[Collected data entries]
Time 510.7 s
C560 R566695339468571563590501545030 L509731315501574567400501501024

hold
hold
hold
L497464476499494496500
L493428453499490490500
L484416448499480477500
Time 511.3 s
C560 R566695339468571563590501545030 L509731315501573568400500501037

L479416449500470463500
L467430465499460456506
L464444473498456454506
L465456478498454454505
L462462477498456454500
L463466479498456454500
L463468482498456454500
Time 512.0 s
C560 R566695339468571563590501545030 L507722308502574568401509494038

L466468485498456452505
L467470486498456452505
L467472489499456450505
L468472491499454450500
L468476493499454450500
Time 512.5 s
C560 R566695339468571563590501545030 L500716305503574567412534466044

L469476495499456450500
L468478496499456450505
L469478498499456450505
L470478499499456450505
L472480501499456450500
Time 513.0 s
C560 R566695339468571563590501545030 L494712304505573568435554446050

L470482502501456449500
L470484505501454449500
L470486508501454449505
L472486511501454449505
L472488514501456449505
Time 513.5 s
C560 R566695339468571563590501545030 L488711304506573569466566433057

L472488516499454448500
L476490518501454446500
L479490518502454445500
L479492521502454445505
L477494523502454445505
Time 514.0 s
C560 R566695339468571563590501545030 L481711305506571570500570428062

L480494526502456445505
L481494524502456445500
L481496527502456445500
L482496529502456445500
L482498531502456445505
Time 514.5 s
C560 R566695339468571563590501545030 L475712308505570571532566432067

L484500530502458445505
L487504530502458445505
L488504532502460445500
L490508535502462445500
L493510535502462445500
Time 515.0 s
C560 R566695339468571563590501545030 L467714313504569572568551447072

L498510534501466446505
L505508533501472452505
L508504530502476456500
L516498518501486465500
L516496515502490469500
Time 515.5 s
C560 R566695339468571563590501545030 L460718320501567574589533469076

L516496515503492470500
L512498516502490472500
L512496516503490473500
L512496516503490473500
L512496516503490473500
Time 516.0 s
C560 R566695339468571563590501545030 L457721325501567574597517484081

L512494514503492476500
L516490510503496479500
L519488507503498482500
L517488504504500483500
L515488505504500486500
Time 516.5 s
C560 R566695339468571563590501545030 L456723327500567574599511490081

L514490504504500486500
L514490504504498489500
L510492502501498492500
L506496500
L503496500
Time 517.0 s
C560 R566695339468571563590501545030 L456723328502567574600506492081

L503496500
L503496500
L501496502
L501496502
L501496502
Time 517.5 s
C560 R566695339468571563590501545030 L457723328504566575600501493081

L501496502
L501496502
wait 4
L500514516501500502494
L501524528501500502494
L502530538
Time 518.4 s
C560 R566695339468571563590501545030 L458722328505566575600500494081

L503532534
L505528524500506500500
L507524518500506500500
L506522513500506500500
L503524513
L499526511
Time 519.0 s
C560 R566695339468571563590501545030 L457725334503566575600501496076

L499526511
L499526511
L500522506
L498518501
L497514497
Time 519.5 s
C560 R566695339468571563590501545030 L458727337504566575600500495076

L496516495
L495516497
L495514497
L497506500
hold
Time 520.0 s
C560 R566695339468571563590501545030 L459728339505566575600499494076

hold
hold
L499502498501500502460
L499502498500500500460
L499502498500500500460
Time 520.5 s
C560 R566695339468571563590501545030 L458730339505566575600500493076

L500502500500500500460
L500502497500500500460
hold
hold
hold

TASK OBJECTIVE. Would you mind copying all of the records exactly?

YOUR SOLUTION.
Time 510.7 s
C560 R566695339468571563590501545030 L509731315501574567400501501024

hold
hold
hold
L497464476499494496500
L493428453499490490500
L484416448499480477500
Time 511.3 s
C560 R566695339468571563590501545030 L509731315501573568400500501037

L479416449500470463500
L467430465499460456506
L464444473498456454506
L465456478498454454505
L462462477498456454500
L463466479498456454500
L463468482498456454500
Time 512.0 s
C560 R566695339468571563590501545030 L507722308502574568401509494038

L466468485498456452505
L467470486498456452505
L467472489499456450505
L468472491499454450500
L468476493499454450500
Time 512.5 s
C560 R566695339468571563590501545030 L500716305503574567412534466044

L469476495499456450500
L468478496499456450505
L469478498499456450505
L470478499499456450505
L472480501499456450500
Time 513.0 s
C560 R566695339468571563590501545030 L494712304505573568435554446050

L470482502501456449500
L470484505501454449500
L470486508501454449505
L472486511501454449505
L472488514501456449505
Time 513.5 s
C560 R566695339468571563590501545030 L488711304506573569466566433057

L472488516499454448500
L476490518501454446500
L479490518502454445500
L479492521502454445505
L477494523502454445505
Time 514.0 s
C560 R566695339468571563590501545030 L481711305506571570500570428062

L480494526502456445505
L481494524502456445500
L481496527502456445500
L482496529502456445500
L482498531502456445505
Time 514.5 s
C560 R566695339468571563590501545030 L475712308505570571532566432067

L484500530502458445505
L487504530502458445505
L488504532502460445500
L490508535502462445500
L493510535502462445500
Time 515.0 s
C560 R566695339468571563590501545030 L467714313504569572568551447072

L498510534501466446505
L505508533501472452505
L508504530502476456500
L516498518501486465500
L516496515502490469500
Time 515.5 s
C560 R566695339468571563590501545030 L460718320501567574589533469076

L516496515503492470500
L512498516502490472500
L512496516503490473500
L512496516503490473500
L512496516503490473500
Time 516.0 s
C560 R566695339468571563590501545030 L457721325501567574597517484081

L512494514503492476500
L516490510503496479500
L519488507503498482500
L517488504504500483500
L515488505504500486500
Time 516.5 s
C560 R566695339468571563590501545030 L456723327500567574599511490081

L514490504504500486500
L514490504504498489500
L510492502501498492500
L506496500
L503496500
Time 517.0 s
C560 R566695339468571563590501545030 L456723328502567574600506492081

L503496500
L503496500
L501496502
L501496502
L501496502
Time 517.5 s
C560 R566695339468571563590501545030 L457723328504566575600501493081

L501496502
L501496502
wait 4
L500514516501500502494
L501524528501500502494
L502530538
Time 518.4 s
C560 R566695339468571563590501545030 L458722328505566575600500494081

L503532534
L505528524500506500500
L507524518500506500500
L506522513500506500500
L503524513
L499526511
Time 519.0 s
C560 R566695339468571563590501545030 L457725334503566575600501496076

L499526511
L499526511
L500522506
L498518501
L497514497
Time 519.5 s
C560 R566695339468571563590501545030 L458727337504566575600500495076

L496516495
L495516497
L495514497
L497506500
hold
Time 520.0 s
C560 R566695339468571563590501545030 L459728339505566575600499494076

hold
hold
L499502498501500502460
L499502498500500500460
L499502498500500500460
Time 520.5 s
C560 R566695339468571563590501545030 L458730339505566575600500493076

L500502500500500500460
L500502497500500500460
hold
hold
hold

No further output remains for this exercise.